Mis amigos saben que ando pidiendo por las esquinas que me recomienden «joyas», viajes de escritores que han encontrado el camino para llegar a donde yo deseaba hacerlo. Perlas peregrinas que no se encuentran en las torres de novelas del hipermercado, ni en las gasolineras o en los aeropuertos. Antes había libreros que te invitaban a mirar en el interior de un título, te daban tres pinceladas sobre la trama, los personajes y la forma en que el autor describía su realidad, y te lanzabas a la aventura. Dicen que vuelven las librerías, que a pesar de la revolución digital y de ese batiburrillo de oferta de ocio que nos promete el metaverso, los libros, junto al cine, siguen siendo los reyes del latigazo en el alma. Ojalá.

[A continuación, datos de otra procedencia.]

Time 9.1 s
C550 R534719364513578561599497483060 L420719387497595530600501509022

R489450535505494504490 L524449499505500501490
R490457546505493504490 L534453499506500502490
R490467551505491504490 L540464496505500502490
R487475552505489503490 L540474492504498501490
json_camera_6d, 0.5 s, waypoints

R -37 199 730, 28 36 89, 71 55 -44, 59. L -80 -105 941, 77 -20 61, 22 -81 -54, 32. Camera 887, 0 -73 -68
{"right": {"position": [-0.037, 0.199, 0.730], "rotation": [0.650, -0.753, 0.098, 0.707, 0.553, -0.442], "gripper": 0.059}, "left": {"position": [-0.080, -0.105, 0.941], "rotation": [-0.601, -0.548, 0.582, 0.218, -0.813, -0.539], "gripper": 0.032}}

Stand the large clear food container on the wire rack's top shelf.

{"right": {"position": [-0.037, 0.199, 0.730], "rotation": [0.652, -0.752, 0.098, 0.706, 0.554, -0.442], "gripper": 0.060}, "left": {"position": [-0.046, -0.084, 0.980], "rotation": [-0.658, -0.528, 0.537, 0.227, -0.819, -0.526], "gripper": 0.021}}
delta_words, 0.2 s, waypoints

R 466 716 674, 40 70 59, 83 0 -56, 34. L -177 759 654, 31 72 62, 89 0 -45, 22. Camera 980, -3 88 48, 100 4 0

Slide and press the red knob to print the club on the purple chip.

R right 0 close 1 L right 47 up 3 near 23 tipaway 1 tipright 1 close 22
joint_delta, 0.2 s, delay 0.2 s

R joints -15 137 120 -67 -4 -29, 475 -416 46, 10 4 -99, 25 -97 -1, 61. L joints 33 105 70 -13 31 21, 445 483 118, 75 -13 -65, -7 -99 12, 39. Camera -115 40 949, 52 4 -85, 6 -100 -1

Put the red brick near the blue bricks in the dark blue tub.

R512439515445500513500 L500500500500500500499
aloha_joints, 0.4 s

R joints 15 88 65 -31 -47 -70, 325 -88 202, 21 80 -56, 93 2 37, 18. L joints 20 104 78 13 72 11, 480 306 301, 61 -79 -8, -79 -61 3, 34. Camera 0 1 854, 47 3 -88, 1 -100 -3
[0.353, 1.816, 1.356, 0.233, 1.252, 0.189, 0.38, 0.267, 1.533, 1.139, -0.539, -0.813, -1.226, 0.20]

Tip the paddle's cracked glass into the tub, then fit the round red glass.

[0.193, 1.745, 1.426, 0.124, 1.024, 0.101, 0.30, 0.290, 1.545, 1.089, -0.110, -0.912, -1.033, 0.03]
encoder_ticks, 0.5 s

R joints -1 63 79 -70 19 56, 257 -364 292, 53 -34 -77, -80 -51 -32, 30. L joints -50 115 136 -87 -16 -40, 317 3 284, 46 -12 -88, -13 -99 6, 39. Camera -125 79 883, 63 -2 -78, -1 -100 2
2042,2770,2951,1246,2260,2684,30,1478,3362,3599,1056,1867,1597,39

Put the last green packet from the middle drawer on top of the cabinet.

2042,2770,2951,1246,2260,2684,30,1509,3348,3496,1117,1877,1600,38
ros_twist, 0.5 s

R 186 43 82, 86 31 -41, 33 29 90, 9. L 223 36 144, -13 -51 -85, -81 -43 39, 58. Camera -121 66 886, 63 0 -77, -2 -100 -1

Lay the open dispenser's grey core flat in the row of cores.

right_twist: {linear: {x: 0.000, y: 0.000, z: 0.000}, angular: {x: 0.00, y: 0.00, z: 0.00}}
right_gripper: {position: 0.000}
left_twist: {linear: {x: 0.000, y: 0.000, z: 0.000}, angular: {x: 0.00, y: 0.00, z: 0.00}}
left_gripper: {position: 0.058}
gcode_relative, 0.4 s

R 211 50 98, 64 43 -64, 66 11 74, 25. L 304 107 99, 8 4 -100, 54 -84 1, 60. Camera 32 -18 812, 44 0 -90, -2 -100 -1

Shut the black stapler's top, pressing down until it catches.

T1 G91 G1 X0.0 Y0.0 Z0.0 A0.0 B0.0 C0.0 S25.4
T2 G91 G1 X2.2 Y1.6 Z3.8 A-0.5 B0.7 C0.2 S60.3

Los escritores somos quienes describimos el paisaje tras la guerra, el dolor tras el asalto, la felicidad tras una vida dedicada a su búsqueda. Tratamos de describir la textura de una secreta ternura, o la torpeza congénita para acertar a vivir. Acomodamos la mirada a los secretos y los devolvemos a la vida en manos de personajes diseñados para hacerlo. No me parece poco asumir ese riesgo para que otro lo descubra.
Una persona me llamó hace unos días y me dijo que necesitaba encontrarse conmigo; tenía una historia para mí. Nos encontramos en una terraza frente al mar, en medio de una de estas mañanas de calor desacostumbrado. Se presentó y luego, como si por fin pudiera romper una alambrada, me dijo que no podía seguir silenciando la historia de su madre y que quería que viera la luz. Le dije que yo no escribía por encargo, que no era capaz de hacerlo, que lo más que podía hacer era orientarla hacia un proyecto que debía ser suyo. Me dijo que me la regalaba y empezó a contármela. Cuando puso la palabra fin ya no hacía calor y en la terraza vestían las mesas para comer. Me entregó una carpeta con documentación advirtiéndome de que podía hacer con aquella información lo que quisiera menos ponerme en contacto con ella.
Desde hace una semana cargo con el peso de unos secretos que me turban y que han pasado a ser míos. Leed.